Carolyn Jessop was born into a life of servitude and abuse as a member of the Fundamentalist Church of Jesus Christ of Latter-Day Saints, or FLDS. The FLDS had originally broken off from the mainstream LDS church to continue the practice of polygamy. However, things became more extreme as time went on, and things like abuse or women and children soon became the norm. Carolyn dreamed of going to college and even becoming a doctor, but soon after graduating high school she found herself becoming the 3rd wife of a powerful member of the community. She's soon caught up in a vicious cycle of abuse from her husband and her sister-wives. Carolyn finally does the unthinkable and escapes with her 8 children. Her fight for freedom manages to help not only her immediate family but also many young people who were caught up in the traumas of the FLDS as well.

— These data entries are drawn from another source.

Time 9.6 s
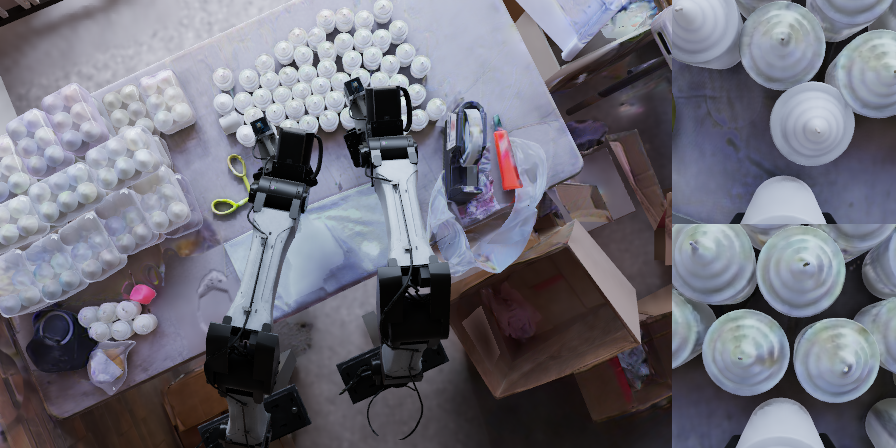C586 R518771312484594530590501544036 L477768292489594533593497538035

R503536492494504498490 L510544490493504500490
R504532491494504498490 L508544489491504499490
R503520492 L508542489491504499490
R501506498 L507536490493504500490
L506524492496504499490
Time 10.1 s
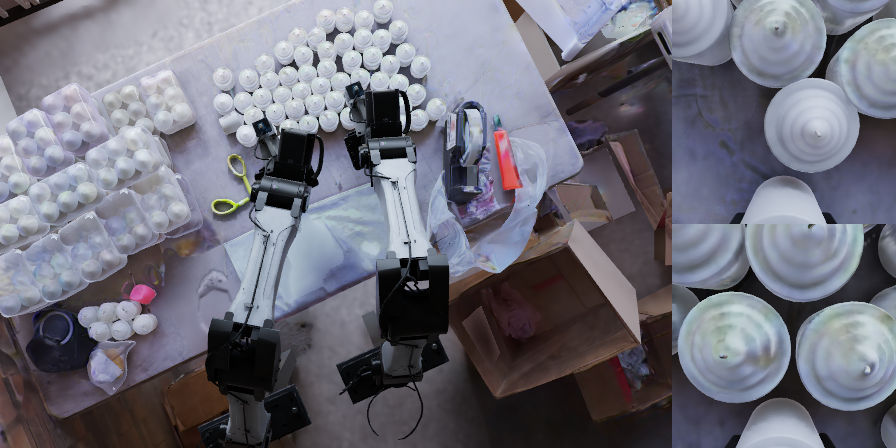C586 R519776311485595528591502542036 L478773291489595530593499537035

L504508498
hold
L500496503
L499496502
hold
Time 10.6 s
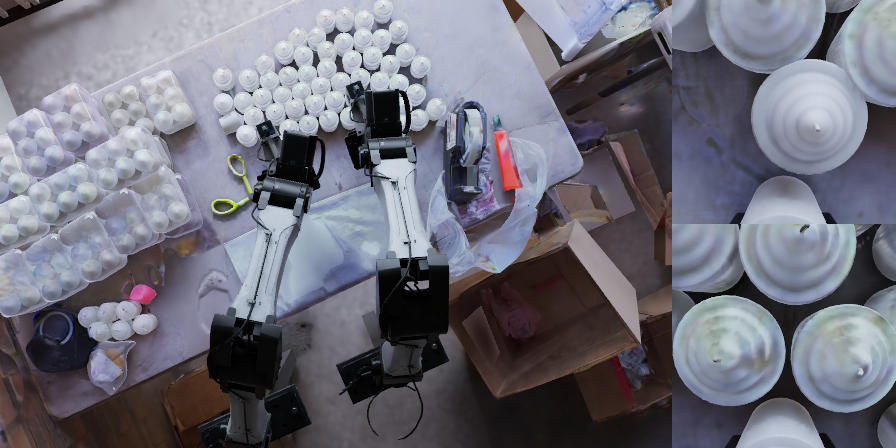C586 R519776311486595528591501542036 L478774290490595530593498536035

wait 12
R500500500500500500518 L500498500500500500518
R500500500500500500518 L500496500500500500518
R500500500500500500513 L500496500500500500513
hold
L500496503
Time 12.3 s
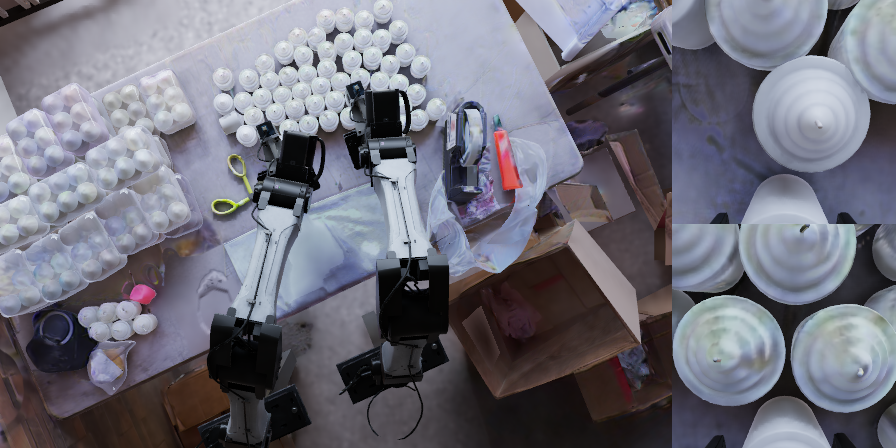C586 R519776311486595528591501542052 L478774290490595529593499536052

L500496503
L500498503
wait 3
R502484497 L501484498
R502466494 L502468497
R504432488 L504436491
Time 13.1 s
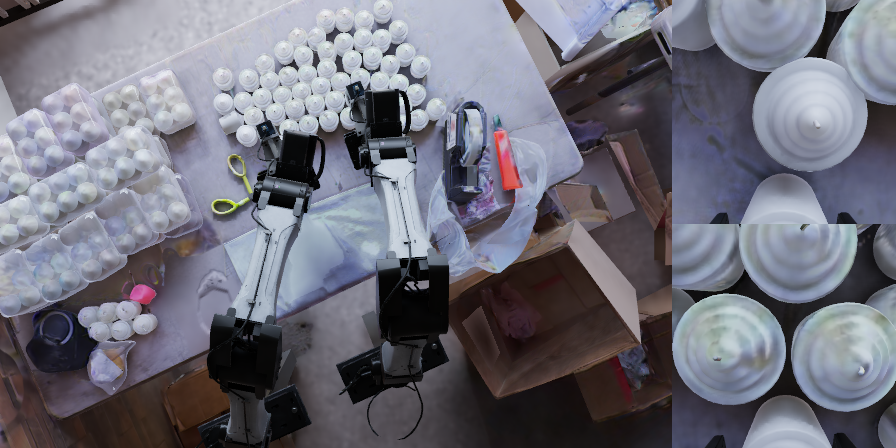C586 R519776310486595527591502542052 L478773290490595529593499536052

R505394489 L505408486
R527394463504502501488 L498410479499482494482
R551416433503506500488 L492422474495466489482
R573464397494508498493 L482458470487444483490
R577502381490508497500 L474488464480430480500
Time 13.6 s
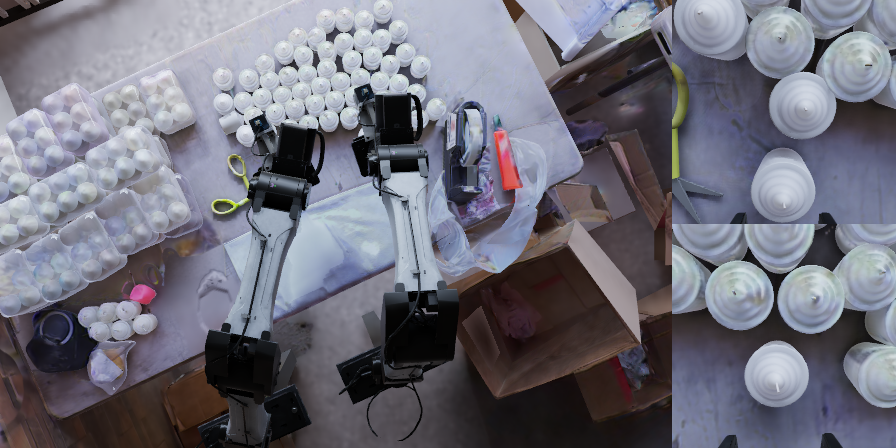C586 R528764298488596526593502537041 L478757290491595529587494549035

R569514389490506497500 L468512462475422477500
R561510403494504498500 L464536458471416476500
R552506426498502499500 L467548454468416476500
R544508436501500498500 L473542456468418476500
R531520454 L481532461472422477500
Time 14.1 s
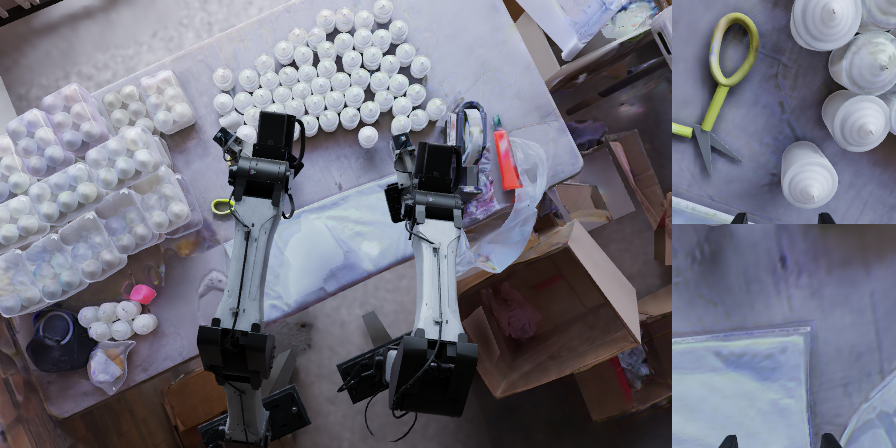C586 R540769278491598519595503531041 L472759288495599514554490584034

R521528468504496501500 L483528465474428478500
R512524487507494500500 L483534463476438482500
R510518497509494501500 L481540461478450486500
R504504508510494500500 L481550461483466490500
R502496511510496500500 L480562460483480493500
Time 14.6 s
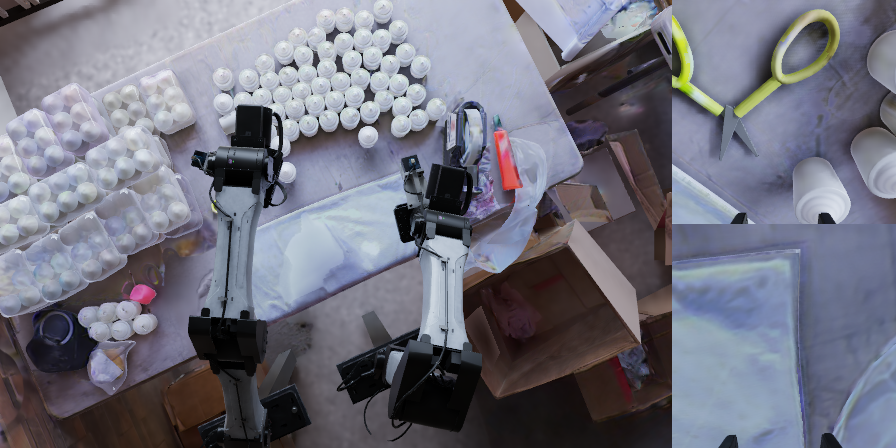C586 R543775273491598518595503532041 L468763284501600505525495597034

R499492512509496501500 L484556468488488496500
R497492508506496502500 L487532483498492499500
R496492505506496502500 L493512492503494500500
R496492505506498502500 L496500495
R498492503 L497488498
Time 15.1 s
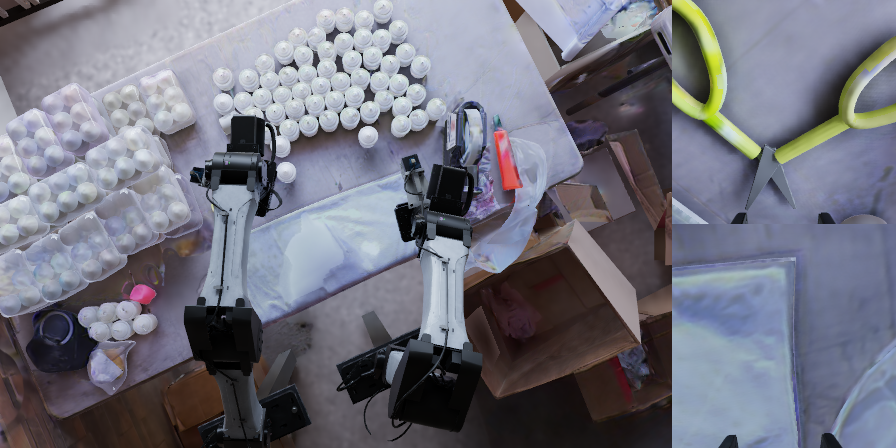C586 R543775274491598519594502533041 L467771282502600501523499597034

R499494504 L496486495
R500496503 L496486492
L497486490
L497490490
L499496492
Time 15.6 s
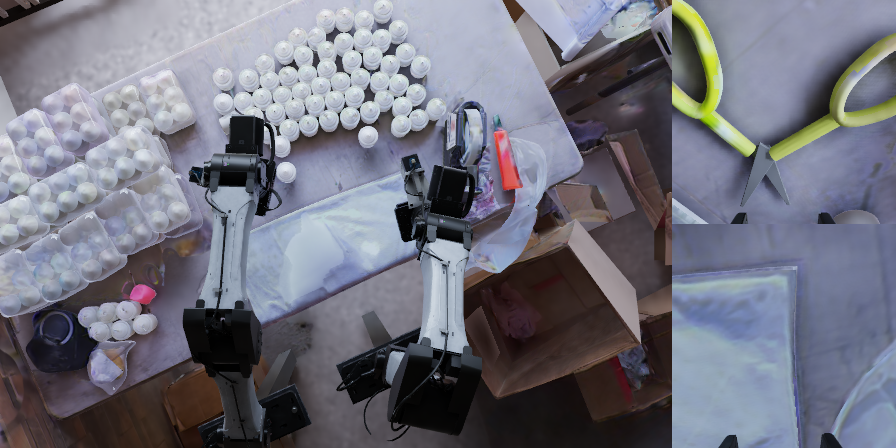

As a member of the mainstream LDS church, this was a book I was very interested in reading. It was amazing to see how twisted and corrupt things quickly became within the FLDS. I also found it frightening what these people had to go through, specifically the women. Men fared much better (at least until Warren Jeffs began exerting his power). Carolyn was very lucky in some respects as she was allowed to get an education, even if it wasn't in the field she wanted to study. This put her in a much better position when she finally got out. It also allowed her to see that life didn't have to be like this. Carolyn's biggest struggle for a long time was the strength of her beliefs. When she felt so strongly that the things she was taught were true, she struggled with thoughts of leaving. Eventually her unhappiness overcame this though, and she was able to see with more clarity.

This book was interesting to me from the start, and I read it very quickly. I did understand a lot of the ideas presented as they seemed to be very twisted versions of many pieces of LDS doctrine, but some of it was definitely things I had never heard of before. I wanted to be able to help her and other members who try to escape as they really can have a bleak future ahead. While this was a sad book in some respects, it also felt full of hope as it showed that things could get better. The saddest part for me was the decisions of her daughter Betty. This book is very interesting, and it will give you insight into the minds of at least some women involved in things like this.